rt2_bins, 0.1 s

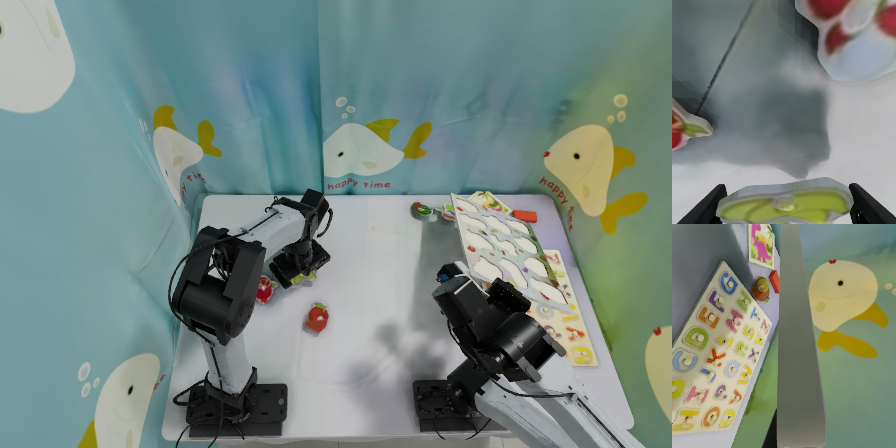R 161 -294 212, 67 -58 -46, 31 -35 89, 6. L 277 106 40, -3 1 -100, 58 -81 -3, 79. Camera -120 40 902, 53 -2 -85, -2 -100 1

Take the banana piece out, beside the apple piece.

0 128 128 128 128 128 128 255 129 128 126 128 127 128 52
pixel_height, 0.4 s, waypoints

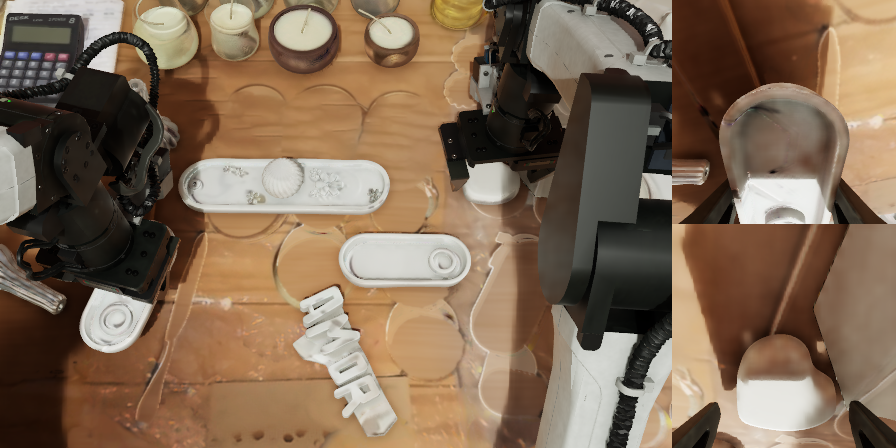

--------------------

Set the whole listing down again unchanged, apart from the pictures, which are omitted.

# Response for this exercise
rt2_bins, 0.1 s

R 161 -294 212, 67 -58 -46, 31 -35 89, 6. L 277 106 40, -3 1 -100, 58 -81 -3, 79. Camera -120 40 902, 53 -2 -85, -2 -100 1

Take the banana piece out, beside the apple piece.

0 128 128 128 128 128 128 255 129 128 126 128 127 128 52
pixel_height, 0.4 s, waypoints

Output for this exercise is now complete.